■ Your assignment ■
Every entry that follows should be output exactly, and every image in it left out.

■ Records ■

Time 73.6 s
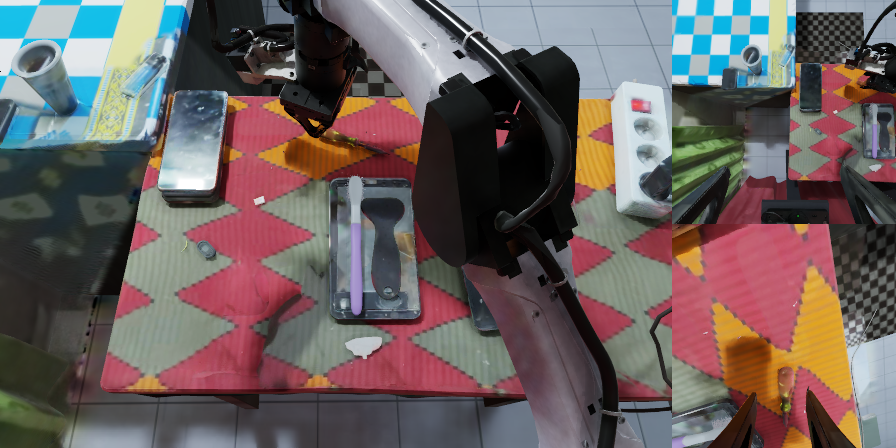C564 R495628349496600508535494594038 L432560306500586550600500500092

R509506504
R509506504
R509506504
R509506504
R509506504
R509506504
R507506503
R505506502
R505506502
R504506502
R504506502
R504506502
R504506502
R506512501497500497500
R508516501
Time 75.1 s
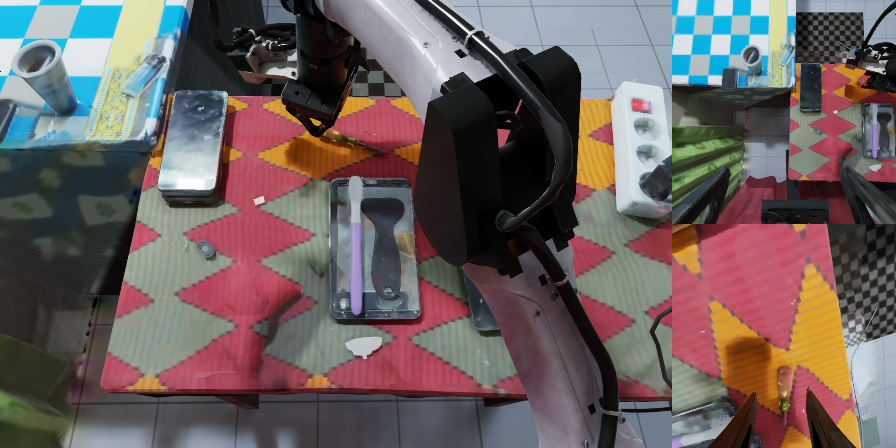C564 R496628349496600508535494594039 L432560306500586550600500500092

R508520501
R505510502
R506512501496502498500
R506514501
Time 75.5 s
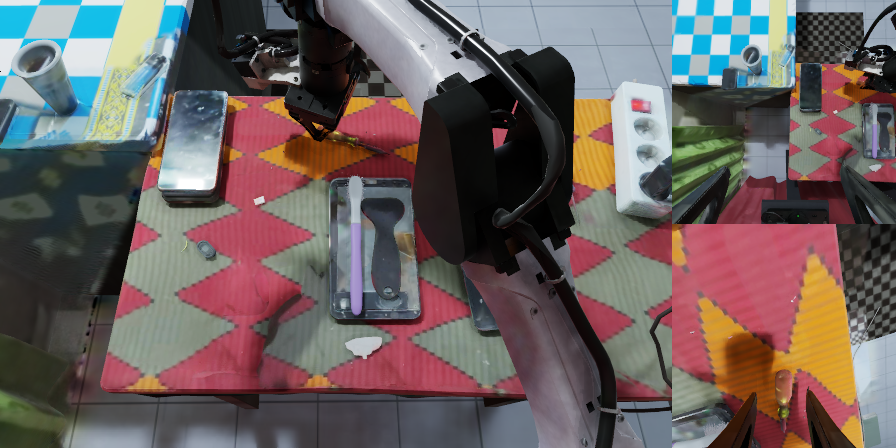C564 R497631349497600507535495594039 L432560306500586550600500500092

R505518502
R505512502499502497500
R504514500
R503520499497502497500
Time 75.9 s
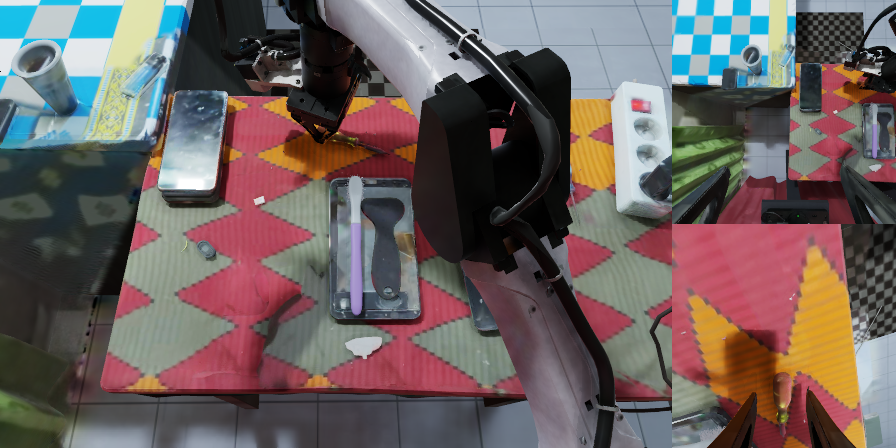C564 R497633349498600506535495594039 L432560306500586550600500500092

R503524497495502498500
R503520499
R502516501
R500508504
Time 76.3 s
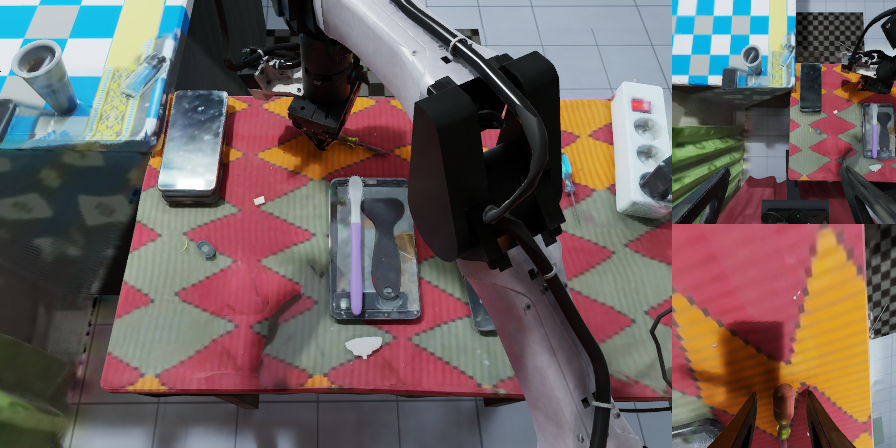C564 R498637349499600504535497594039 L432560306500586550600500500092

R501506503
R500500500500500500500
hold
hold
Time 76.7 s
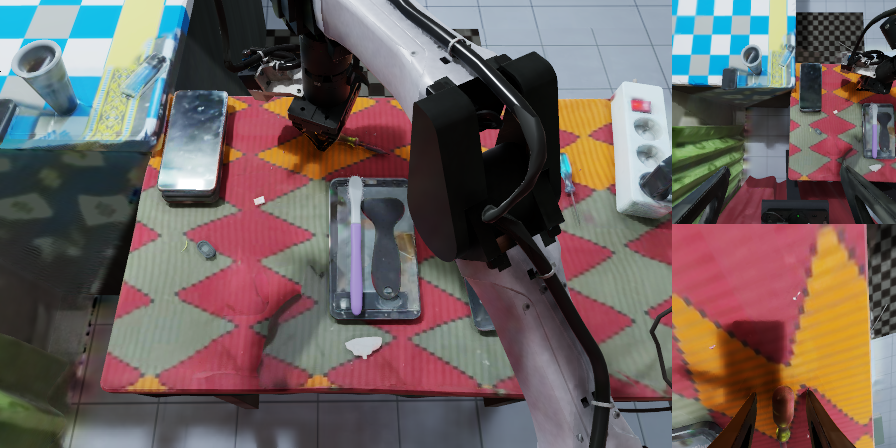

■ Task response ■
Time 73.6 s
C564 R495628349496600508535494594038 L432560306500586550600500500092

R509506504
R509506504
R509506504
R509506504
R509506504
R509506504
R507506503
R505506502
R505506502
R504506502
R504506502
R504506502
R504506502
R506512501497500497500
R508516501
Time 75.1 s
C564 R496628349496600508535494594039 L432560306500586550600500500092

R508520501
R505510502
R506512501496502498500
R506514501
Time 75.5 s
C564 R497631349497600507535495594039 L432560306500586550600500500092

R505518502
R505512502499502497500
R504514500
R503520499497502497500
Time 75.9 s
C564 R497633349498600506535495594039 L432560306500586550600500500092

R503524497495502498500
R503520499
R502516501
R500508504
Time 76.3 s
C564 R498637349499600504535497594039 L432560306500586550600500500092

R501506503
R500500500500500500500
hold
hold
Time 76.7 s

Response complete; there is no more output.